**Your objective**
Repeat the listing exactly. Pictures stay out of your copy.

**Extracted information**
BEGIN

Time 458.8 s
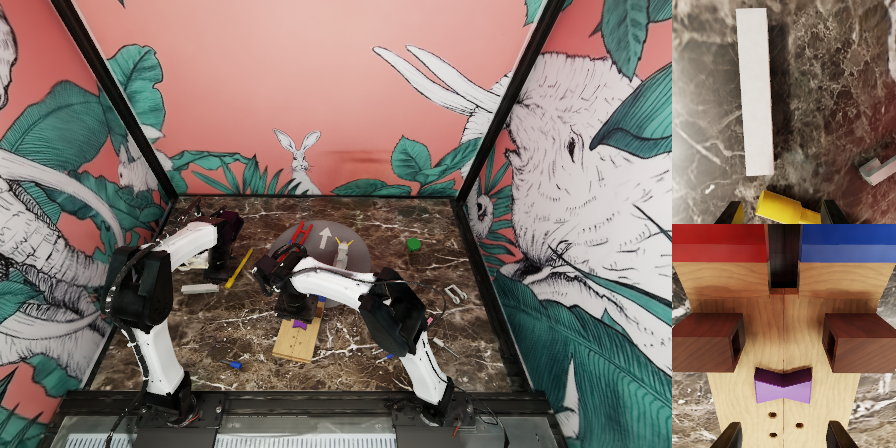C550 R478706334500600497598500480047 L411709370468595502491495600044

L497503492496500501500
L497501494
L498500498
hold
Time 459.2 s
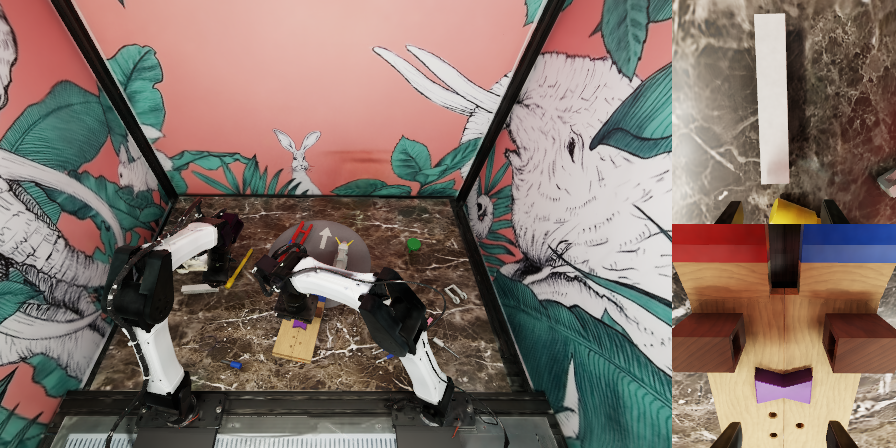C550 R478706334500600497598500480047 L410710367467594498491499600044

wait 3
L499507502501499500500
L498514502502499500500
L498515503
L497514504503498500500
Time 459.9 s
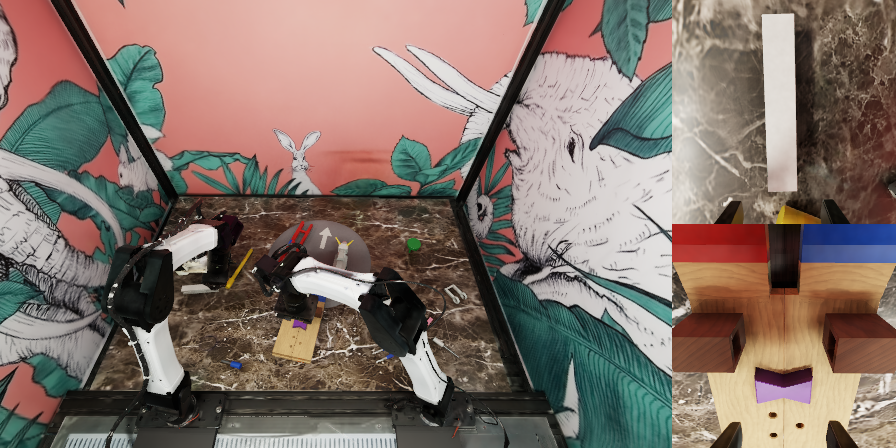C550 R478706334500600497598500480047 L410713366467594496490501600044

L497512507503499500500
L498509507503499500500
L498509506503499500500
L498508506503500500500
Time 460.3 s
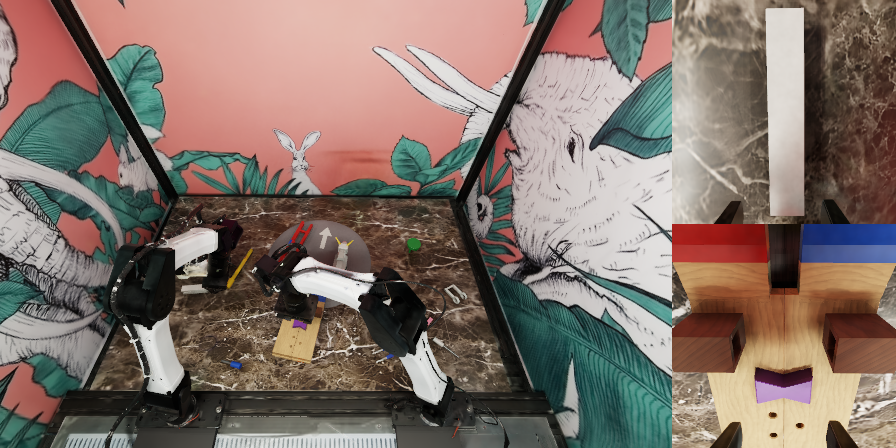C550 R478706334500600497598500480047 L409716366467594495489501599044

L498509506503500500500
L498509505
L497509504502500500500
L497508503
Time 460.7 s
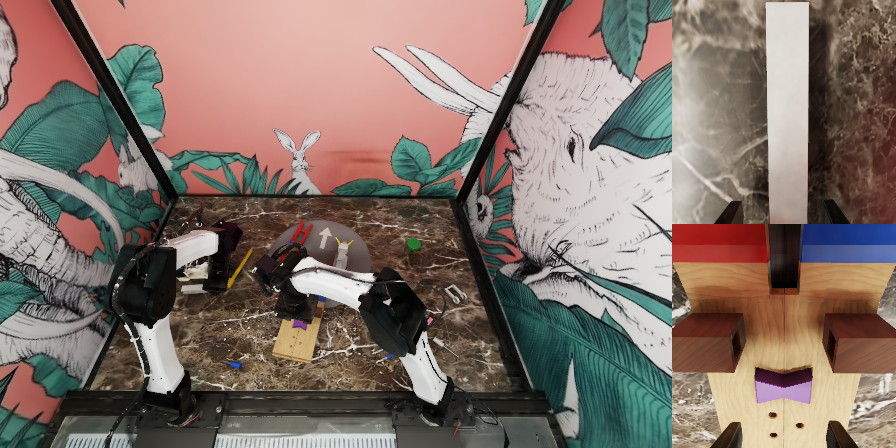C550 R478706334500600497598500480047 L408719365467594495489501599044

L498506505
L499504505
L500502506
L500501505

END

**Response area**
Time 458.8 s
C550 R478706334500600497598500480047 L411709370468595502491495600044

L497503492496500501500
L497501494
L498500498
hold
Time 459.2 s
C550 R478706334500600497598500480047 L410710367467594498491499600044

wait 3
L499507502501499500500
L498514502502499500500
L498515503
L497514504503498500500
Time 459.9 s
C550 R478706334500600497598500480047 L410713366467594496490501600044

L497512507503499500500
L498509507503499500500
L498509506503499500500
L498508506503500500500
Time 460.3 s
C550 R478706334500600497598500480047 L409716366467594495489501599044

L498509506503500500500
L498509505
L497509504502500500500
L497508503
Time 460.7 s
C550 R478706334500600497598500480047 L408719365467594495489501599044

L498506505
L499504505
L500502506
L500501505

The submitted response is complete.